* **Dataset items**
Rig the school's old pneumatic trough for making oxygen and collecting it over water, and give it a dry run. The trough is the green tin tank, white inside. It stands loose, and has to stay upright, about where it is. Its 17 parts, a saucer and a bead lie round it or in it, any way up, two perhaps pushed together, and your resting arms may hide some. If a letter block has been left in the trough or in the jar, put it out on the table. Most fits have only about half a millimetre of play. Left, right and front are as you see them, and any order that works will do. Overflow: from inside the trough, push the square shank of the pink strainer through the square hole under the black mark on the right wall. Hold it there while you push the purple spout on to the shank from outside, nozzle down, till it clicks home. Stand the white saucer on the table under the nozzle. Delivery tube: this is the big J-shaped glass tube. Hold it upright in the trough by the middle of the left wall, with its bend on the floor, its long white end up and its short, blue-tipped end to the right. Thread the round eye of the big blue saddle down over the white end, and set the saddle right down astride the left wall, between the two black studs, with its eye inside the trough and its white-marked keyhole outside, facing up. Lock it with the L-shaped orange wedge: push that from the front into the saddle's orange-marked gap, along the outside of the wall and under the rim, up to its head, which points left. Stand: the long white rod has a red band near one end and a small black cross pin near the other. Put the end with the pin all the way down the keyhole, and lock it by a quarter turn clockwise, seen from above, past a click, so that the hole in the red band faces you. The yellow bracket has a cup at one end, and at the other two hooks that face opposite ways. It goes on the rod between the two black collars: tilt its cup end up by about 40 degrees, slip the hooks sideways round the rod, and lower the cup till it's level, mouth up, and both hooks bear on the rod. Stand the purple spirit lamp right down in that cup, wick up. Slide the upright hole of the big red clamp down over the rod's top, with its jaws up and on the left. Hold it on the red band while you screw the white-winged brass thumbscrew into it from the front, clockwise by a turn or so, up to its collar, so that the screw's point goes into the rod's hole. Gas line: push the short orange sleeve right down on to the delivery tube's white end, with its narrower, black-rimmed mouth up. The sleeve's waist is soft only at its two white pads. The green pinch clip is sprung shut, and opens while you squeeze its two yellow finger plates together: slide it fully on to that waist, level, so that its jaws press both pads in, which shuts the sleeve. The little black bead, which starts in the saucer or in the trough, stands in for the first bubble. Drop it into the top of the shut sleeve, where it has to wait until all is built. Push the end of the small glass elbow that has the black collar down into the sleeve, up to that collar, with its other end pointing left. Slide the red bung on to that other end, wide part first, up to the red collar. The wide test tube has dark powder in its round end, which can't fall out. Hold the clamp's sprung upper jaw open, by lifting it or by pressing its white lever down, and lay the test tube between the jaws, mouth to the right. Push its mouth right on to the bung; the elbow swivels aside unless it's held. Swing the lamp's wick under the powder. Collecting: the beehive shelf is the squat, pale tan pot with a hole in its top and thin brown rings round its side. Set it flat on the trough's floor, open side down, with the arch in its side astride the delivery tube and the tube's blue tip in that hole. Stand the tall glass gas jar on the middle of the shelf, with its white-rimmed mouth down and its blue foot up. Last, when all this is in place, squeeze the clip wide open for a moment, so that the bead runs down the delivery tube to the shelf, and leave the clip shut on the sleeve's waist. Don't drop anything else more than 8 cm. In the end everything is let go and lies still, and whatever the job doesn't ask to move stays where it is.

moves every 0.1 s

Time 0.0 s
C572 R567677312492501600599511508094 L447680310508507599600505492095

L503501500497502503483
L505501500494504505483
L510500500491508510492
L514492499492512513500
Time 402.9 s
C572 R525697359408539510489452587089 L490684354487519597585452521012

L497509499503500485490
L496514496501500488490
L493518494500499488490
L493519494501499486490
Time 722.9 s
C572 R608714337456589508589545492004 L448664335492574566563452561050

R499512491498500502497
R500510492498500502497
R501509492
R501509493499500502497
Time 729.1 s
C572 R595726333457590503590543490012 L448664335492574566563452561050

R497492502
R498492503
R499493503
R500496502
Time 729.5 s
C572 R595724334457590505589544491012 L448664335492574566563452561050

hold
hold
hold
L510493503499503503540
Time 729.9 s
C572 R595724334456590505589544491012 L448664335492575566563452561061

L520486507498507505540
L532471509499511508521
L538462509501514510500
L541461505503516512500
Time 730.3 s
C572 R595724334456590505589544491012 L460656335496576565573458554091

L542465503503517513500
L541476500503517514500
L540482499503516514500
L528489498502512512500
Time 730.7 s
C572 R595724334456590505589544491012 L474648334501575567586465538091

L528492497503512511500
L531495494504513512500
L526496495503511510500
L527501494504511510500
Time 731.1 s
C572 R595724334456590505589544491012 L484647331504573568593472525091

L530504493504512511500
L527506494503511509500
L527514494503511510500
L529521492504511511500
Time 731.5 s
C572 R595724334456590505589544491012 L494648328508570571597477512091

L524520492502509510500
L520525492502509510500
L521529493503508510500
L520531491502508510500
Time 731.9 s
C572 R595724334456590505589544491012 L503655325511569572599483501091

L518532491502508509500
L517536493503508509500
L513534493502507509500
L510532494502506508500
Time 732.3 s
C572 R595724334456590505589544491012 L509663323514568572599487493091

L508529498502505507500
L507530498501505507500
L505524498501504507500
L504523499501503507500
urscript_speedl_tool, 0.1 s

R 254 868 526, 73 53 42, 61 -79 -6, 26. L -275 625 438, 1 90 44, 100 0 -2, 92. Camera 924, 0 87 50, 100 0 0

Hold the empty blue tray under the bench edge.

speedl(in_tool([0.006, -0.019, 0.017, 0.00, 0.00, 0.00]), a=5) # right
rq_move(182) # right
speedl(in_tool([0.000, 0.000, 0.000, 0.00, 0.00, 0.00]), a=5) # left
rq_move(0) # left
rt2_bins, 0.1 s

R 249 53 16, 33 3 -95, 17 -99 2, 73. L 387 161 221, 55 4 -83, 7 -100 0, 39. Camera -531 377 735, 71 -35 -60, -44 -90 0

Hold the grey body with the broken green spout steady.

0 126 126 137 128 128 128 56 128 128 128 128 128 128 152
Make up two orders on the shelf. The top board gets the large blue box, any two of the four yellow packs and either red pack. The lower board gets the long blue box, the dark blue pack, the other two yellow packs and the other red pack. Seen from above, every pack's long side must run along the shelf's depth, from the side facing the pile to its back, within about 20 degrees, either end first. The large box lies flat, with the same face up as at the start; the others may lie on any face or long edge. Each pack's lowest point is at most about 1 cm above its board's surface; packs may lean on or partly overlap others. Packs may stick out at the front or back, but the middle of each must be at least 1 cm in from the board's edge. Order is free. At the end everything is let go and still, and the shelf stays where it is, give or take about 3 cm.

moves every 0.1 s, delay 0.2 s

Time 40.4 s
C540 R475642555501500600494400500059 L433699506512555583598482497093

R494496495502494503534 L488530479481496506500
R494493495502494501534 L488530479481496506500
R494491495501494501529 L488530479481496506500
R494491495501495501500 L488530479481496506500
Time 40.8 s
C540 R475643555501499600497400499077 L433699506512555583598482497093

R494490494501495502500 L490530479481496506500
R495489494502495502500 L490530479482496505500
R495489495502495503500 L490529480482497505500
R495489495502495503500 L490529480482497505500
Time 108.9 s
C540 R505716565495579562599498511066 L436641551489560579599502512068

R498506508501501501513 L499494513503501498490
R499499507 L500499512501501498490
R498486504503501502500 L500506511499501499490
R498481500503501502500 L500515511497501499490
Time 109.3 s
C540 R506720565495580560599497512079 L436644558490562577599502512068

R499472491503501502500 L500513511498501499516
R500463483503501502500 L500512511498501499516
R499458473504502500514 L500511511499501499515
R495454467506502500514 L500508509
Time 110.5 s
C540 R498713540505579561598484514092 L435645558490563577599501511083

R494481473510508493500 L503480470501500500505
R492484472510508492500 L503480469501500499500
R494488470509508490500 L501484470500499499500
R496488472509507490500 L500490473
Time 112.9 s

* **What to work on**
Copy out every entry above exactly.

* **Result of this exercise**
Rig the school's old pneumatic trough for making oxygen and collecting it over water, and give it a dry run. The trough is the green tin tank, white inside. It stands loose, and has to stay upright, about where it is. Its 17 parts, a saucer and a bead lie round it or in it, any way up, two perhaps pushed together, and your resting arms may hide some. If a letter block has been left in the trough or in the jar, put it out on the table. Most fits have only about half a millimetre of play. Left, right and front are as you see them, and any order that works will do. Overflow: from inside the trough, push the square shank of the pink strainer through the square hole under the black mark on the right wall. Hold it there while you push the purple spout on to the shank from outside, nozzle down, till it clicks home. Stand the white saucer on the table under the nozzle. Delivery tube: this is the big J-shaped glass tube. Hold it upright in the trough by the middle of the left wall, with its bend on the floor, its long white end up and its short, blue-tipped end to the right. Thread the round eye of the big blue saddle down over the white end, and set the saddle right down astride the left wall, between the two black studs, with its eye inside the trough and its white-marked keyhole outside, facing up. Lock it with the L-shaped orange wedge: push that from the front into the saddle's orange-marked gap, along the outside of the wall and under the rim, up to its head, which points left. Stand: the long white rod has a red band near one end and a small black cross pin near the other. Put the end with the pin all the way down the keyhole, and lock it by a quarter turn clockwise, seen from above, past a click, so that the hole in the red band faces you. The yellow bracket has a cup at one end, and at the other two hooks that face opposite ways. It goes on the rod between the two black collars: tilt its cup end up by about 40 degrees, slip the hooks sideways round the rod, and lower the cup till it's level, mouth up, and both hooks bear on the rod. Stand the purple spirit lamp right down in that cup, wick up. Slide the upright hole of the big red clamp down over the rod's top, with its jaws up and on the left. Hold it on the red band while you screw the white-winged brass thumbscrew into it from the front, clockwise by a turn or so, up to its collar, so that the screw's point goes into the rod's hole. Gas line: push the short orange sleeve right down on to the delivery tube's white end, with its narrower, black-rimmed mouth up. The sleeve's waist is soft only at its two white pads. The green pinch clip is sprung shut, and opens while you squeeze its two yellow finger plates together: slide it fully on to that waist, level, so that its jaws press both pads in, which shuts the sleeve. The little black bead, which starts in the saucer or in the trough, stands in for the first bubble. Drop it into the top of the shut sleeve, where it has to wait until all is built. Push the end of the small glass elbow that has the black collar down into the sleeve, up to that collar, with its other end pointing left. Slide the red bung on to that other end, wide part first, up to the red collar. The wide test tube has dark powder in its round end, which can't fall out. Hold the clamp's sprung upper jaw open, by lifting it or by pressing its white lever down, and lay the test tube between the jaws, mouth to the right. Push its mouth right on to the bung; the elbow swivels aside unless it's held. Swing the lamp's wick under the powder. Collecting: the beehive shelf is the squat, pale tan pot with a hole in its top and thin brown rings round its side. Set it flat on the trough's floor, open side down, with the arch in its side astride the delivery tube and the tube's blue tip in that hole. Stand the tall glass gas jar on the middle of the shelf, with its white-rimmed mouth down and its blue foot up. Last, when all this is in place, squeeze the clip wide open for a moment, so that the bead runs down the delivery tube to the shelf, and leave the clip shut on the sleeve's waist. Don't drop anything else more than 8 cm. In the end everything is let go and lies still, and whatever the job doesn't ask to move stays where it is.

moves every 0.1 s

Time 0.0 s
C572 R567677312492501600599511508094 L447680310508507599600505492095

L503501500497502503483
L505501500494504505483
L510500500491508510492
L514492499492512513500
Time 402.9 s
C572 R525697359408539510489452587089 L490684354487519597585452521012

L497509499503500485490
L496514496501500488490
L493518494500499488490
L493519494501499486490
Time 722.9 s
C572 R608714337456589508589545492004 L448664335492574566563452561050

R499512491498500502497
R500510492498500502497
R501509492
R501509493499500502497
Time 729.1 s
C572 R595726333457590503590543490012 L448664335492574566563452561050

R497492502
R498492503
R499493503
R500496502
Time 729.5 s
C572 R595724334457590505589544491012 L448664335492574566563452561050

hold
hold
hold
L510493503499503503540
Time 729.9 s
C572 R595724334456590505589544491012 L448664335492575566563452561061

L520486507498507505540
L532471509499511508521
L538462509501514510500
L541461505503516512500
Time 730.3 s
C572 R595724334456590505589544491012 L460656335496576565573458554091

L542465503503517513500
L541476500503517514500
L540482499503516514500
L528489498502512512500
Time 730.7 s
C572 R595724334456590505589544491012 L474648334501575567586465538091

L528492497503512511500
L531495494504513512500
L526496495503511510500
L527501494504511510500
Time 731.1 s
C572 R595724334456590505589544491012 L484647331504573568593472525091

L530504493504512511500
L527506494503511509500
L527514494503511510500
L529521492504511511500
Time 731.5 s
C572 R595724334456590505589544491012 L494648328508570571597477512091

L524520492502509510500
L520525492502509510500
L521529493503508510500
L520531491502508510500
Time 731.9 s
C572 R595724334456590505589544491012 L503655325511569572599483501091

L518532491502508509500
L517536493503508509500
L513534493502507509500
L510532494502506508500
Time 732.3 s
C572 R595724334456590505589544491012 L509663323514568572599487493091

L508529498502505507500
L507530498501505507500
L505524498501504507500
L504523499501503507500
urscript_speedl_tool, 0.1 s

R 254 868 526, 73 53 42, 61 -79 -6, 26. L -275 625 438, 1 90 44, 100 0 -2, 92. Camera 924, 0 87 50, 100 0 0

Hold the empty blue tray under the bench edge.

speedl(in_tool([0.006, -0.019, 0.017, 0.00, 0.00, 0.00]), a=5) # right
rq_move(182) # right
speedl(in_tool([0.000, 0.000, 0.000, 0.00, 0.00, 0.00]), a=5) # left
rq_move(0) # left
rt2_bins, 0.1 s

R 249 53 16, 33 3 -95, 17 -99 2, 73. L 387 161 221, 55 4 -83, 7 -100 0, 39. Camera -531 377 735, 71 -35 -60, -44 -90 0

Hold the grey body with the broken green spout steady.

0 126 126 137 128 128 128 56 128 128 128 128 128 128 152
Make up two orders on the shelf. The top board gets the large blue box, any two of the four yellow packs and either red pack. The lower board gets the long blue box, the dark blue pack, the other two yellow packs and the other red pack. Seen from above, every pack's long side must run along the shelf's depth, from the side facing the pile to its back, within about 20 degrees, either end first. The large box lies flat, with the same face up as at the start; the others may lie on any face or long edge. Each pack's lowest point is at most about 1 cm above its board's surface; packs may lean on or partly overlap others. Packs may stick out at the front or back, but the middle of each must be at least 1 cm in from the board's edge. Order is free. At the end everything is let go and still, and the shelf stays where it is, give or take about 3 cm.

moves every 0.1 s, delay 0.2 s

Time 40.4 s
C540 R475642555501500600494400500059 L433699506512555583598482497093

R494496495502494503534 L488530479481496506500
R494493495502494501534 L488530479481496506500
R494491495501494501529 L488530479481496506500
R494491495501495501500 L488530479481496506500
Time 40.8 s
C540 R475643555501499600497400499077 L433699506512555583598482497093

R494490494501495502500 L490530479481496506500
R495489494502495502500 L490530479482496505500
R495489495502495503500 L490529480482497505500
R495489495502495503500 L490529480482497505500
Time 108.9 s
C540 R505716565495579562599498511066 L436641551489560579599502512068

R498506508501501501513 L499494513503501498490
R499499507 L500499512501501498490
R498486504503501502500 L500506511499501499490
R498481500503501502500 L500515511497501499490
Time 109.3 s
C540 R506720565495580560599497512079 L436644558490562577599502512068

R499472491503501502500 L500513511498501499516
R500463483503501502500 L500512511498501499516
R499458473504502500514 L500511511499501499515
R495454467506502500514 L500508509
Time 110.5 s
C540 R498713540505579561598484514092 L435645558490563577599501511083

R494481473510508493500 L503480470501500500505
R492484472510508492500 L503480469501500499500
R494488470509508490500 L501484470500499499500
R496488472509507490500 L500490473
Time 112.9 s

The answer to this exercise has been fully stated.